All three of the major HMI indices posted gains in March. The HMI index charting current sales conditions increased four points to 56, the component measuring sales expectations in the next six months rose two points to 62 and the component gauging traffic of prospective buyers increased two points to 34.

Looking at the three-month moving averages for regional HMI scores, the Northeast increased two points to 59, the Midwest gained five points to 41, the South rose four points to 50 and the West registered a five-point gain to 43.


Artificial Intelligence in Construction Makes 2024 List of Best New Tech

Out of the new list of the 50 top hottest preconstruction tech companies in the world, many of them are pushing artificial intelligence to make the industry more affordable and efficient.

The 2024 BuiltWorlds Pre-Construction 50 List illustrates top and emerging solutions leveraged by some of the largest contractors, engineers and specialty contractors from around the world. Companies are selected based on a combination of direct industry feedback, case studies and survey data. This year, AI stood out as a theme.

“We’re not surprised to see more and more AI companies making the 2024 list for the best new tech because we’ve seen firsthand how AI is reshaping and improving the construction industry,” said Patrick Murphy, Togal.AI founder ounder and CEO. “Artificial intelligence is revolutionizing construction by making it faster, more affordable and more accurate. With AI, we are eliminating the timely, mundane processes that used to unnecessarily slow building down.”


New AGC Report Calls for “Whole-of-Firm” Approach to Address Ongoing Workforce Challenges

Addressing today’s construction workforce management challenges cannot rest on the shoulders of a single individual or department.

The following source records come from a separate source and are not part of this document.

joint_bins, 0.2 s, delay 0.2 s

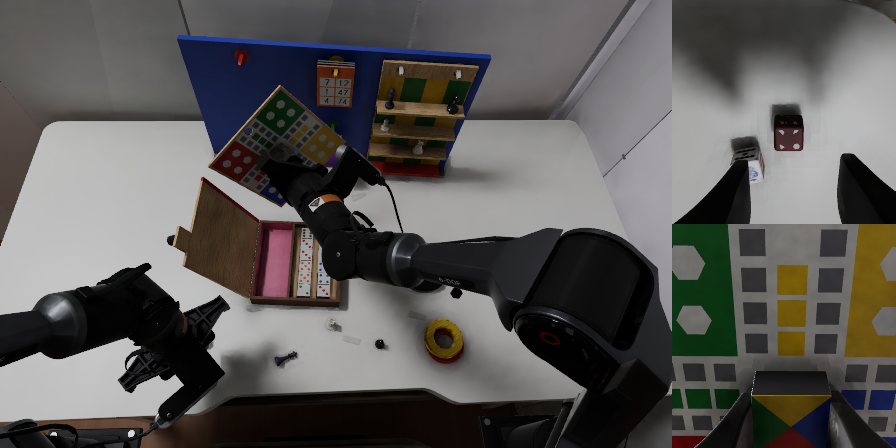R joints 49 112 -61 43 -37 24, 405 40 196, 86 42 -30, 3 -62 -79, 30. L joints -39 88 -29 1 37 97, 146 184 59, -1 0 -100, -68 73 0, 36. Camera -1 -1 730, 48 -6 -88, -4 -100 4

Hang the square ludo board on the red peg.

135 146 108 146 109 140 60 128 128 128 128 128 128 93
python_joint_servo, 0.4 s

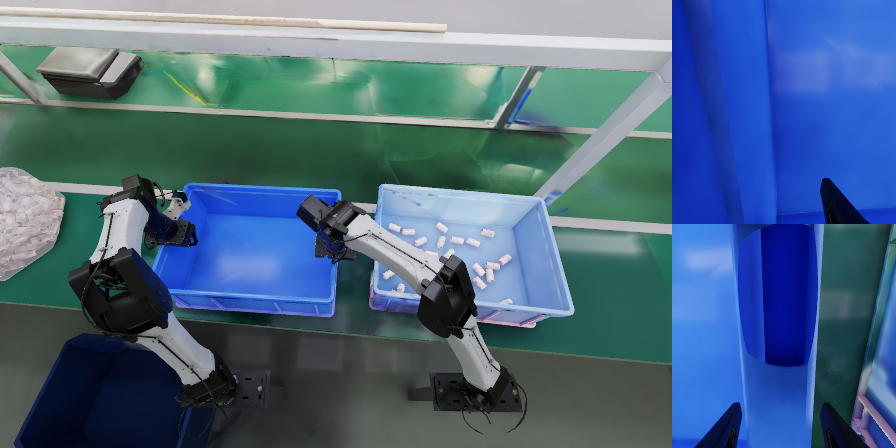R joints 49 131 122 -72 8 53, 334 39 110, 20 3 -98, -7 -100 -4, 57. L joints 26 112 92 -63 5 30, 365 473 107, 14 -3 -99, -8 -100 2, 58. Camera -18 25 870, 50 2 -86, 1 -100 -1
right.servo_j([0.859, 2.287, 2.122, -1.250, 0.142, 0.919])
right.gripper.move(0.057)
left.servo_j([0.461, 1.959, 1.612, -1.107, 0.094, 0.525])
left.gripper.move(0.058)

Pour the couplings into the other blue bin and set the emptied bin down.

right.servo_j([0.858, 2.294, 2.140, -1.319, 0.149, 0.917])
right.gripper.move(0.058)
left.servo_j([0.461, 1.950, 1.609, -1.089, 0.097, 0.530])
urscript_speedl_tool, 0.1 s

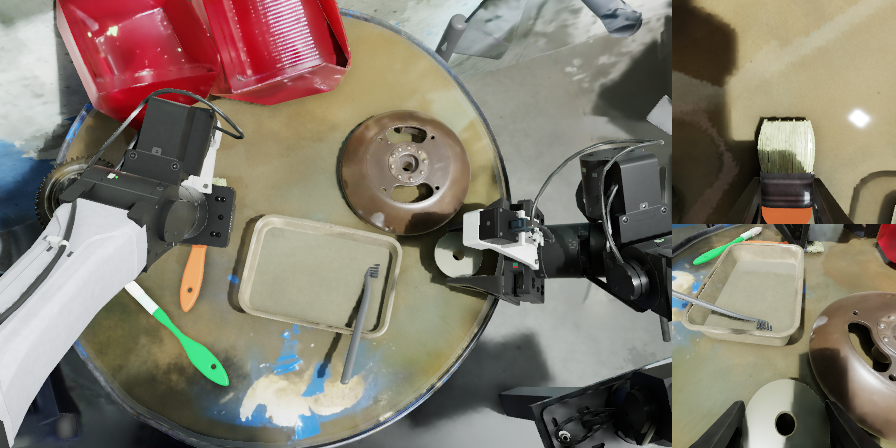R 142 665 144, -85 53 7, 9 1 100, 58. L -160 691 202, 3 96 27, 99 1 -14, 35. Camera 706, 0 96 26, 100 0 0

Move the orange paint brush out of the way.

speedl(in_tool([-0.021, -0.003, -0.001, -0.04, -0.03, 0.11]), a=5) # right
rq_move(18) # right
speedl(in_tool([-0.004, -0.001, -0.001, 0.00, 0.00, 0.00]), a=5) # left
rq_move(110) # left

Everyone in the firm has a role to play in the long-term solution.

The Associated General Contractors of America has released a report to help firms execute a “whole-of-firm” workforce development approach by empowering stakeholders across their organizations to get involved in recruiting, attracting and retaining workers. Arcoro, a modular HR software solution provider for construction companies and specialty contractors, sponsored and supported the production of the report and associated content.

“A whole-of-firm approach is essential to creating the kind of environment that will help individual firms and the industry successfully recruit and retain workers,” said Brian Turmail, vice president of public affairs and strategic initiatives at AGC of America. “This report is a resource to help construction leaders implement the measures that make sense and will have the greatest impact on their operations.”

The report, “The Whole-of-Firm Approach: A New Paradigm for Construction Workforce Development,” extracts findings and insights from AGC of America’s first-ever National Construction Industry HR & Workforce Conference. The November 2023 event brought together industry leaders, workforce development experts, and company representatives to focus on ideas to address workforce challenges.
The report catalogs specific examples from organizations successfully using a whole-of-firm approach, and breaks down key workforce development tactics for C-suite leaders, human resources departments and frontline teams.

Download “The Whole-of-Firm Approach: A New Paradigm for Construction Workforce Development” from https://tinyurl.com/yy8hah65.


SBA Awards Bon Tool Company with the 2024 Mid-Atlantic Exporter of the Year

Bon Tool Company has been selected as both the 2024 Pennsylvania Exporter of the Year and the 2024 Mid-Atlantic Region Exporter of the Year by the Small Business Administration. This prestigious recognition highlights Bon Tool’s outstanding commitment to exporting excellence and its significant contributions to the regional economy.

Bon Tool has expanded its market presence to 84 countries beyond national borders, showcasing the strength of its products and services on a global scale.